Is it possible with Gedit or the command line to modify every fourth line of a text file?

Solution 1:

You could use a command-line editor such as sed

sed 'N;N;N;s/\n/\t/g' file > file.tsv

or, more programatically, by adding backslash line continuation characters to each of the lines you want to join using GNU sed's n skip m address operator and following it with the classic one-liner for joining continued lines:

sed '0~4! s/$/\t\\/' file | sed -e :a -e '/\\$/N; s/\\\n//; ta'

See for example Sed One-Liners Explained :

  1. Append a line to the next if it ends with a backslash "\".

    sed -e :a -e '/\\$/N; s/\\\n//; ta'
    

However IMHO itwould be easier with one of the other standard text-processing utilities e.g.

paste - - - - < file > file.tsv

(the number of - will correspond to the number of columns) or

pr -aT -s$'\t' -4 file > file.tsv

(you can omit the -s$'\t if you don't mind the output to be separated by multiple tabs).


The strange re-import behavior that you are observing is almost certainly because the original file has Windows-style CRLF line endings. If you need to work with files from Windows, then you can roll the conversion into the command in various ways e.g.

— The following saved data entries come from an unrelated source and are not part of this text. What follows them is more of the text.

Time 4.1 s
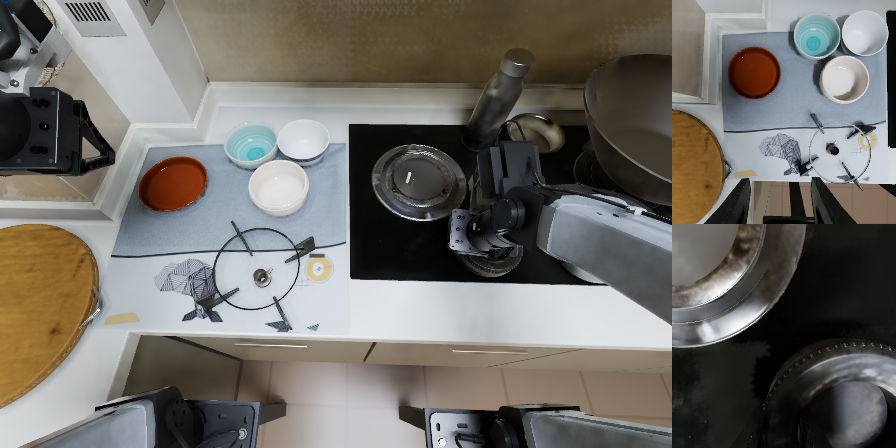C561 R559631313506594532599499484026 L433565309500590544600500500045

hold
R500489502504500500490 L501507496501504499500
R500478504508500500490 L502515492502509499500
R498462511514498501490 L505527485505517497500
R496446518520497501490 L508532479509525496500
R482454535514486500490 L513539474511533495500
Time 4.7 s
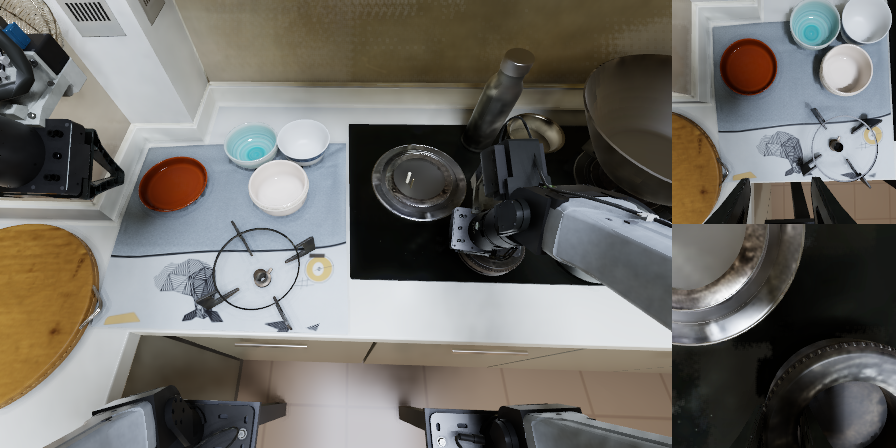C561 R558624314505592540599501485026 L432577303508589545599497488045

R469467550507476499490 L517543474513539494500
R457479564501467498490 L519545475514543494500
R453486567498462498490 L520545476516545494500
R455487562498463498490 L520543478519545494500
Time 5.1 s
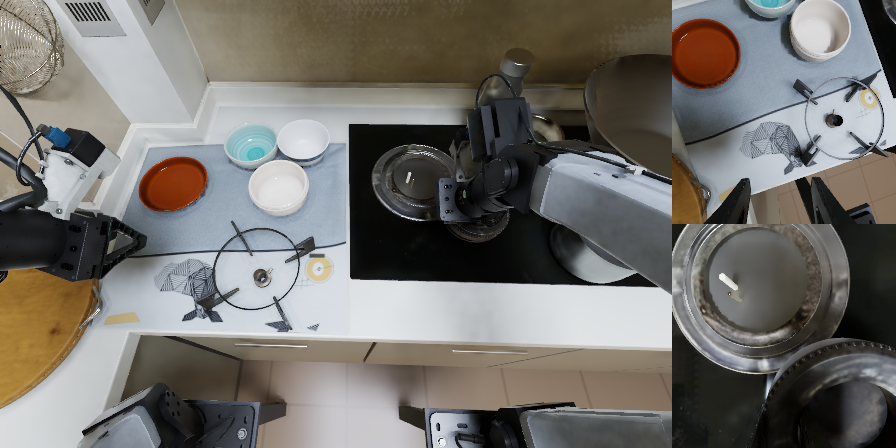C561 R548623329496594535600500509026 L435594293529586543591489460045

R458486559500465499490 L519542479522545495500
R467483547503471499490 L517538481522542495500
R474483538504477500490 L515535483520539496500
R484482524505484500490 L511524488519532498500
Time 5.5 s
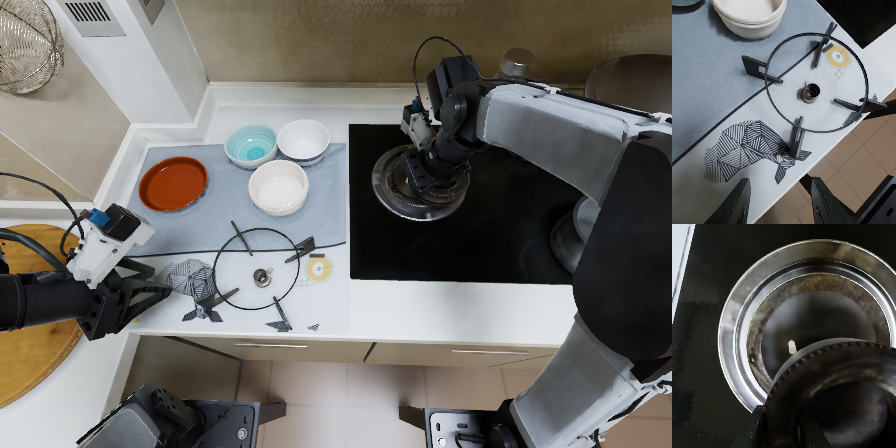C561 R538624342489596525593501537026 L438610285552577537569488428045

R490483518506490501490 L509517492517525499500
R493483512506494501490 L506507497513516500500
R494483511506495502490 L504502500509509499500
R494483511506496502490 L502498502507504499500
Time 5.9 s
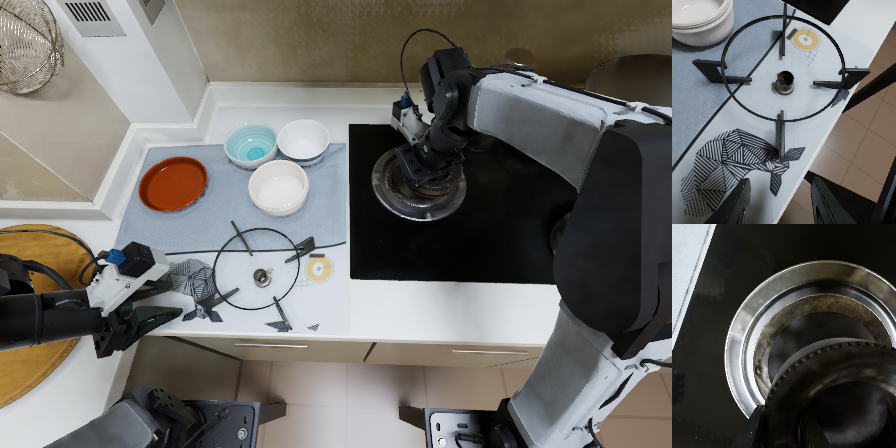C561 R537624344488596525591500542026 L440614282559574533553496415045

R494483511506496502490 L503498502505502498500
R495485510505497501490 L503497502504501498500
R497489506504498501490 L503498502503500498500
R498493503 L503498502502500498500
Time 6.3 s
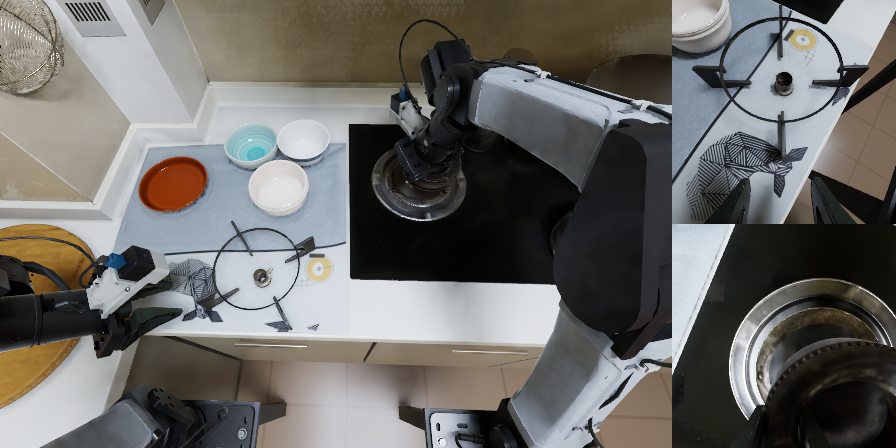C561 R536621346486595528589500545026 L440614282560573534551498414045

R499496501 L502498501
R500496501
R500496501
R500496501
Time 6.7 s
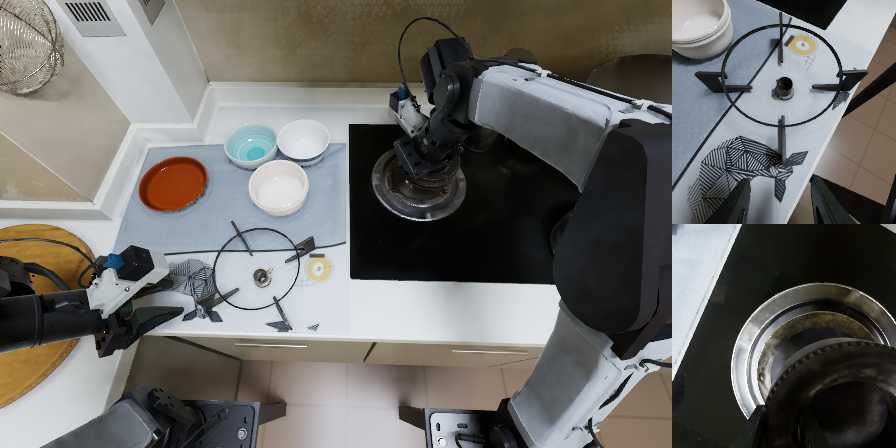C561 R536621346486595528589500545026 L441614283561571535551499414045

tr -d '\r' < file.csv | paste - - - -

or

sed 'N;N;N;s/\r\n/\t/g' file.csv

The former will remove ALL carriage returns whereas the latter will preserve a CR at the end of each of the new lines (which may be what you want if the intended end user is on Windows).

Solution 2:

You can use xargs to always group four lines into one, separated with a single space each:

xargs -d '\n' -n4 < inputfile.txt

-d '\n' sets the input delimiter to a newline character, otherwise it would also break on spaces. If you only have one word per input line anyway, you can even omit this.
-n4 sets the argument number (the number of input items per output line) to 4.

Output:

Dog Cat Fish Lizard
Wolf Lion Shark Gecko
Coyote Puma Eel Iguana

Or if you want tabs as separators instead of a space, you can replace them afterwards. However, if you had spaces in your input lines, those would get replaced too:

xargs -d '\n' -n4 | tr ' ' '\t'

Output (look depending on browser/terminal's tab width):

Dog Cat Fish    Lizard
Wolf    Lion    Shark   Gecko
Coyote  Puma    Eel Iguana

Solution 3:

You could also use:

awk -v ORS="" '{print $1; print NR%4==0?"\n":"\t"}' file > file.tsv 

The two awk built-in variables are:

  • ORS: Output Record Separator(default=newline). It is added at the end of each print command.
  • NR: Number of the current Row awk is processing.

This command will, for each line, display the content of the first (and here only) column. Then it choose to add a newline or a tab by testing the remainder of the division of NR by 4.

Solution 4:

Another shortest awk approach:

awk '{printf $0 (NR%4?"\t":"\n")}' infile

This printf the only one column followed by next and next and ... and a Tab \t character after each but will printf a \newline character when Number of Record was factor of 4 (where NR%4 will return 0 (false) which is what Ternary Operator condition(s)?when-true:when-false is doing.)